Word Break: Solution

Word Break: Solution

Problem

Word Break

Whiteboard

Harder

Challenge

Medium

Concepts

Recursion

Download

word-break-solution.zip


This problem works fits well with a recursive way of thinking:

  • does the phrase match a single word? If so, that we’re done

  • otherwise, find all the words that start that phrase

    • and then recursively do the same thing for the remainder of the phrase

word_break.py
def parse(phrase, vocab):
    """Break a string into words.

    Input:
        - string of words without space breaks
        - vocabulary (set of allowed words)

    Output:
        set of all possible ways to break this down, given a vocab
    """

    # START SOLUTION

    possible_breaks = set()

    # idea: find all words that match beginning of string
    # and recursively parse the remainder of string

    for word in vocab:
        if phrase == word:
            # base case: no parsing required; add word to result set
            possible_breaks.add(word)

        elif phrase.startswith(word):
            # general case: word matches beginning of string

            rest = phrase[len(word):]  # rest of string

            # Use this word and recurse to solve the rest of it
            word_and_rest = {word + ' ' + parsed
                             for parsed in parse(rest, vocab)}

            # finished answer to list of answers
            possible_breaks.update(word_and_rest)

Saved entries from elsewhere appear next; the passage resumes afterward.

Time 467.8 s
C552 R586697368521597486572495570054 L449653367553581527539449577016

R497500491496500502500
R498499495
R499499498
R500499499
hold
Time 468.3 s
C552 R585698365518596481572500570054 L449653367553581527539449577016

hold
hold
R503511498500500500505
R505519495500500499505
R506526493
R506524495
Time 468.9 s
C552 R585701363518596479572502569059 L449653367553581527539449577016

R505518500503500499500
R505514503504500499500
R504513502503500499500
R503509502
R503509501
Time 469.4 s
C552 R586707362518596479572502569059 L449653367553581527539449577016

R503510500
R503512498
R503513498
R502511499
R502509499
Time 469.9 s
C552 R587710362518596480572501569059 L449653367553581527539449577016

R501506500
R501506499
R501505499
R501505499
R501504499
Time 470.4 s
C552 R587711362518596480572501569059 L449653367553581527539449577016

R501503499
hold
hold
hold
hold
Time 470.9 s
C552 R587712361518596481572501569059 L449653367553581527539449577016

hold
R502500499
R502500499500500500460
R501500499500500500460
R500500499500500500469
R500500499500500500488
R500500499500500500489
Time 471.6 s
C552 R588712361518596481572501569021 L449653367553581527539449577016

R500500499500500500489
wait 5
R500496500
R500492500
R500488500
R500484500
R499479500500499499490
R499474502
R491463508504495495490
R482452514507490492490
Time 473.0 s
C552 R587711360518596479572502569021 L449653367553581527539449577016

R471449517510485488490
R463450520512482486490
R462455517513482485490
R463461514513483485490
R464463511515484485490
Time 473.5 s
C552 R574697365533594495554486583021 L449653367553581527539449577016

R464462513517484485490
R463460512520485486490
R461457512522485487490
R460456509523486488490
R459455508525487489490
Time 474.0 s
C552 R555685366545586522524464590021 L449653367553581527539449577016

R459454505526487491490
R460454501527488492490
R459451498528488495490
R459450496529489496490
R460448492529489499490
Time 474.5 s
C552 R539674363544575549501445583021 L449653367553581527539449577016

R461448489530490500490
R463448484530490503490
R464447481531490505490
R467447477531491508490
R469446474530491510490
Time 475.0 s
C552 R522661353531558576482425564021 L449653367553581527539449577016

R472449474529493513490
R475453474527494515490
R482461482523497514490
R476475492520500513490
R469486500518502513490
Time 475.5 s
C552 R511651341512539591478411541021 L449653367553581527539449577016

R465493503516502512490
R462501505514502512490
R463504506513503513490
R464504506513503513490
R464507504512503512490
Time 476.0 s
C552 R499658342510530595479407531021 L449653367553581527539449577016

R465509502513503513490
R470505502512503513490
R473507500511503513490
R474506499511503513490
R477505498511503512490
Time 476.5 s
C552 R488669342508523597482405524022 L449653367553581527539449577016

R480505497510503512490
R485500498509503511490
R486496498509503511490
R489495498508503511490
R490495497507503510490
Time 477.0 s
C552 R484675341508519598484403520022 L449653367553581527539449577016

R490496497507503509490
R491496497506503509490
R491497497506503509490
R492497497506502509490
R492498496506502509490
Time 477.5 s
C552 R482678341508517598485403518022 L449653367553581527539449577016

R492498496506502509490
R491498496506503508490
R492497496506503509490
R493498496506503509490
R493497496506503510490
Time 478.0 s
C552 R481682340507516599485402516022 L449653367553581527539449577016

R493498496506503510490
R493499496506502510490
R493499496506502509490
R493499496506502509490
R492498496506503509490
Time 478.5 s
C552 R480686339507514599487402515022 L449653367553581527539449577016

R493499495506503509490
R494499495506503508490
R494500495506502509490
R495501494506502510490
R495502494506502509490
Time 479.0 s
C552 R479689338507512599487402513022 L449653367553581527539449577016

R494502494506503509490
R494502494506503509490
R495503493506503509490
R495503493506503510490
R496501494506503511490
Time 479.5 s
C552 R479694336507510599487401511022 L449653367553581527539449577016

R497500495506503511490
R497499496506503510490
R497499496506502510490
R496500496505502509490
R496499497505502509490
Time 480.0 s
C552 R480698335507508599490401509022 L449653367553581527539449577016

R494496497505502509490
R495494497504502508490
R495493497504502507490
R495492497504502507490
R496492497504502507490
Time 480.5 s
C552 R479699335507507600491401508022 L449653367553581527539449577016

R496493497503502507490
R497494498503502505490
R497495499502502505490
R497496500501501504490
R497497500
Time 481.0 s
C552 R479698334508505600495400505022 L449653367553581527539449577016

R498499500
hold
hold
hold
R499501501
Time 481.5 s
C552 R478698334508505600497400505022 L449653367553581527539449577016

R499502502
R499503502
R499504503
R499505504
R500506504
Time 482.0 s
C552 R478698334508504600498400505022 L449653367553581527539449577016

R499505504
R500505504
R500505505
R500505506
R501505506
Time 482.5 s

    return possible_breaks

Advanced: Memoization

This solution works well — but we can make it more efficient.

For our sample data, consider cases like this:

i a ten oodles for dinner to night
i a ten oodles for dinner tonight
i ate noodles for dinner to night
i ate noodles for dinner tonight

There are two possible ways to complete this phrase once we start at the word “dinner”. However, we can reach this case of “dinner is starting word” in two ways (either “i ate noodles for” and “i a ten oodles for”. Regardless of the two starts that lead here, we should be able to re-use the rest of the phrase, not have to re-calculate it each time.

We can do this with a technique called “memoization”, where you remember previously done work.

Here’s a version that adds memoization to our solution: we keep a dictionary of previously-done work and, if this function has been called before with the same values, we can simply return that without having to recompute the work.

word_break.py
def parse_memoized(phrase, vocab, cache=None):
    """Break a string into words.

    Input:
        - string of words without space breaks
        - vocabulary (set of allowed words)

    Output:
        set of all possible ways to break this down, given a vocab
    """

    # First time: let's make a shared dictionary for our cache
    # of "rest-of-phrase": "computed solution"

    if cache is None:
        cache = {}

    # Do the memoization: if we've already done this exact work,
    # we can return it

    if phrase in cache:
        return cache[phrase]

    # We can't use our cache, so go ahead with the normal work

    possible_breaks = set()

    # idea: find all words that match beginning of string
    # and recursively parse the remainder of string

    for word in vocab:
        if phrase == word:
            # base case: no parsing required; add word to result set
            possible_breaks.add(word)

        elif phrase.startswith(word):
            # general case: word matches beginning of string

            rest = phrase[len(word):]  # rest of string

            # Use this word and recurse to solve the rest of it
            word_and_rest = {word + ' ' + parsed
                             for parsed in parse(rest, vocab)}

            # finished answer to list of answers
            possible_breaks.update(word_and_rest)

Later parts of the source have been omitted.